Uno hubiera podido perfectamente soñar con Valerija antes de conocerla,
y tal vez ha sido así, adónde irán los sueños que no se hacen realidad.
En cualquier caso, su imagen, su belleza, es un alivio para las neuronas.
Me gustan esos mechones delgadísimos y largos que le interrumpen la cara
sin despeinársela, que le sectorizan el rostro: en una parcela hay un ojo y
media boca; en otra se añade una buena porción de nariz.
Y esos ojos, tan separados que cuesta encontrarle la mirada, que generan
su mirada muy lejos de la cara, de manera que hay que rastrear unos instantes
por el espacio antes de encontrarla, e incluso cuando ya se tiene, se vuelve
a perder con facilidad.
Está hermosa con esas cejas rectas, ascendentes, y con esos pendientes
masivos de geometría dorada, y con el hombro calado, de encaje negro,
y con el pelo desordenado o revuelto como el ruido de la ciudad.

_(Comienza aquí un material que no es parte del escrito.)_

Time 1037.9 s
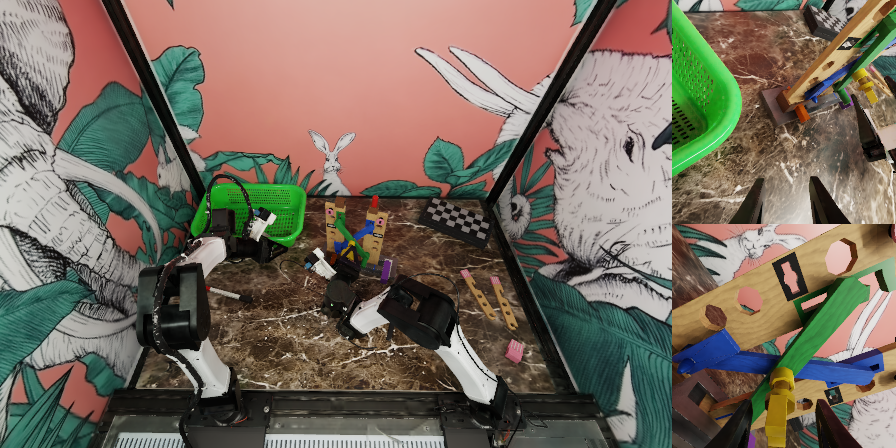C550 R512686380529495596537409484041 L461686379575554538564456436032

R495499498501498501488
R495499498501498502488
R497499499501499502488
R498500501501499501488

Tal vez la cara de Valerija no está hecha para sonreír, sino para ver o para mirar;
hay rostros que son universales, multifuncionales, y hay otros que están especializados
en una sola función, que se hace más o menos preponderante: el movimiento de
los labios al hablar, el ritmo o la velocidad del parpadeo, la mirada, los ojos de llorar.